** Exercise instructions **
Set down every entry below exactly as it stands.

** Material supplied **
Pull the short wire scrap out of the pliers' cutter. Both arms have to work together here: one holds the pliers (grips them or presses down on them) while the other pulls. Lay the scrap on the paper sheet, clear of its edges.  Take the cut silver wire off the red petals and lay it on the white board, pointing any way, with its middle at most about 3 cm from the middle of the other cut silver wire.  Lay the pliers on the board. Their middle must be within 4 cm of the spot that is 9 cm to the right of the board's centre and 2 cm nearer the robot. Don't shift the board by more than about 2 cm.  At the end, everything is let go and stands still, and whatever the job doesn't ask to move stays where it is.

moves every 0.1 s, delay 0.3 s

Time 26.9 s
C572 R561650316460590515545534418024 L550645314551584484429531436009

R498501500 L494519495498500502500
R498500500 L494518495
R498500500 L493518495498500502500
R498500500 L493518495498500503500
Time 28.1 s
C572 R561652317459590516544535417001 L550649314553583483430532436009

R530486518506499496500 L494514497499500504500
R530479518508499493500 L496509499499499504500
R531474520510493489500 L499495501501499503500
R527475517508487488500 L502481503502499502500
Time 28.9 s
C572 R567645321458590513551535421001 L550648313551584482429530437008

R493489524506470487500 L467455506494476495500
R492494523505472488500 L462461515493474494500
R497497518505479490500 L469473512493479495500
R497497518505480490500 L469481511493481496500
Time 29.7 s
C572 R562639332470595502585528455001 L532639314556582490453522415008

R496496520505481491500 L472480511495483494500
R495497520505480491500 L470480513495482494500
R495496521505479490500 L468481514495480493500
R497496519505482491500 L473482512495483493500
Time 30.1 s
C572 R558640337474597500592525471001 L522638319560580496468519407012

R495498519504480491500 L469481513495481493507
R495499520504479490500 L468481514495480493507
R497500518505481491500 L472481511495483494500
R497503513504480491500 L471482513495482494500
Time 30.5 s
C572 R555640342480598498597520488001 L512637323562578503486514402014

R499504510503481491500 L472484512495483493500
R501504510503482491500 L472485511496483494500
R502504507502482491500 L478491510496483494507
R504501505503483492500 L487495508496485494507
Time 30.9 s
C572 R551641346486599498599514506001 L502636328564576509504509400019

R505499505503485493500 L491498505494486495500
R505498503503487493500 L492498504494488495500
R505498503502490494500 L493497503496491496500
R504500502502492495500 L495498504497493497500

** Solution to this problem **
Pull the short wire scrap out of the pliers' cutter. Both arms have to work together here: one holds the pliers (grips them or presses down on them) while the other pulls. Lay the scrap on the paper sheet, clear of its edges.  Take the cut silver wire off the red petals and lay it on the white board, pointing any way, with its middle at most about 3 cm from the middle of the other cut silver wire.  Lay the pliers on the board. Their middle must be within 4 cm of the spot that is 9 cm to the right of the board's centre and 2 cm nearer the robot. Don't shift the board by more than about 2 cm.  At the end, everything is let go and stands still, and whatever the job doesn't ask to move stays where it is.

moves every 0.1 s, delay 0.3 s

Time 26.9 s
C572 R561650316460590515545534418024 L550645314551584484429531436009

R498501500 L494519495498500502500
R498500500 L494518495
R498500500 L493518495498500502500
R498500500 L493518495498500503500
Time 28.1 s
C572 R561652317459590516544535417001 L550649314553583483430532436009

R530486518506499496500 L494514497499500504500
R530479518508499493500 L496509499499499504500
R531474520510493489500 L499495501501499503500
R527475517508487488500 L502481503502499502500
Time 28.9 s
C572 R567645321458590513551535421001 L550648313551584482429530437008

R493489524506470487500 L467455506494476495500
R492494523505472488500 L462461515493474494500
R497497518505479490500 L469473512493479495500
R497497518505480490500 L469481511493481496500
Time 29.7 s
C572 R562639332470595502585528455001 L532639314556582490453522415008

R496496520505481491500 L472480511495483494500
R495497520505480491500 L470480513495482494500
R495496521505479490500 L468481514495480493500
R497496519505482491500 L473482512495483493500
Time 30.1 s
C572 R558640337474597500592525471001 L522638319560580496468519407012

R495498519504480491500 L469481513495481493507
R495499520504479490500 L468481514495480493507
R497500518505481491500 L472481511495483494500
R497503513504480491500 L471482513495482494500
Time 30.5 s
C572 R555640342480598498597520488001 L512637323562578503486514402014

R499504510503481491500 L472484512495483493500
R501504510503482491500 L472485511496483494500
R502504507502482491500 L478491510496483494507
R504501505503483492500 L487495508496485494507
Time 30.9 s
C572 R551641346486599498599514506001 L502636328564576509504509400019

R505499505503485493500 L491498505494486495500
R505498503503487493500 L492498504494488495500
R505498503502490494500 L493497503496491496500
R504500502502492495500 L495498504497493497500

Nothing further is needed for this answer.